Condenações baseadas nas palavras exclusivas de policiais, na visão de Denis Sampaio, também representam violação dos princípios constitucionais de equidade e isonomia. “Há uma diretriz nefasta pela forma de valoração da prova testemunhal através da aplicação da Súmula 70 do TJRJ. Há uma hiper valoração das palavras policiais e redução do valor probatório das testemunhas defensivas ou da autodefesa do acusado. No momento valorativo de todo o resultado probatório, há verdadeira discrepância na balança”, destaca o relator no texto.
Marcio Barandier
O parecer da Comissão de Direito Penal, que foi apresentado ao plenário pelo presidente do grupo, Marcio Barandier, também cita que pesquisas realizadas pela DPE/RJ permitem inferir que a presunção de veracidade da palavra dos agentes de segurança não é afastada nem em casos em que a pessoa acusada foi submetida a tortura ou maus tratos por parte dos próprios agentes. “O estudo, lançado em 2021, apontou que em 88% dos casos em que há denúncia de tortura formulada pelo réu, a despeito de haver marcas aparentes de lesões em 46,3% das hipóteses, ocorre a condenação. Registre-se que 53% desses casos se tratavam de imputações de delitos previstos na Lei de Drogas e 46% das sentenças mencionam expressamente a Súmula 70 do TJRJ como fundamento para a condenação”, diz o texto.

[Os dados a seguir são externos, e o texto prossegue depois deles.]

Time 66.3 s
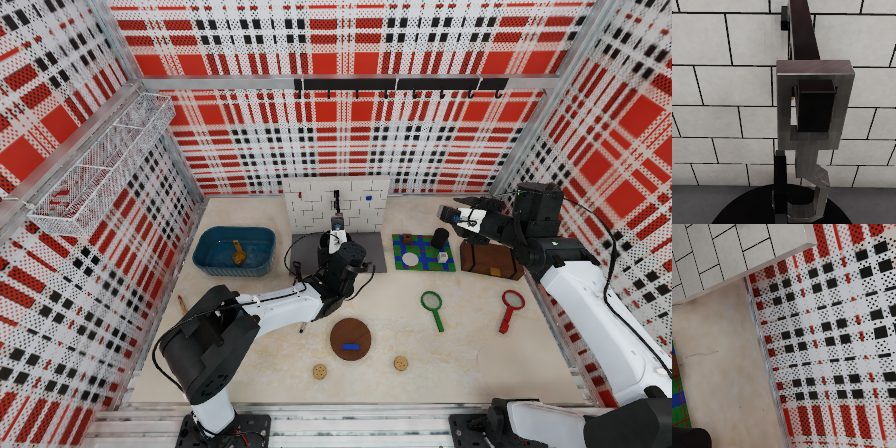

Em outra perspectiva de análise, Caio Badaró também destaca que a Súmula caminha na contramão das orientações científicas da psicologia do testemunho e contribui para a condenação de inocentes, já que desconsidera, por exemplo, a subjetividade da memória. “Se uma pessoa testemunhar um mesmo delito em reiteradas ocasiões, tenderá a recordar mais detalhes do que quando o evento se apresenta de forma isolada. Nesses casos, entretanto, a testemunha tende a produzir mais erros de comissão, provocados pela interferência entre as distintas ocasiões com que teve contato. Trata-se da contaminação da memória pelos chamados efeitos de scripts de rotina”, defendeu o parecerista.
De acordo com Marcio Barandier, o entendimento em debate é adotado em outros tribunais do Brasil, mas no Rio de Janeiro é bastante recorrente por estar respaldado pela Súmula. “Essa prática não é compatível com a nossa Constituição, com a doutrina penal e com o princípio da dignidade humana”, criticou o advogado. Fernanda Prates também concordou com a visão dos relatores e ressaltou que o IAB e as instituições do Direito devem se posicionar contra a medida do TJRJ. “Essa é uma Súmula que vem causando enormes prejuízos não só às pessoas, mas também à qualidade do nosso sistema penal”, afirmou a indicante.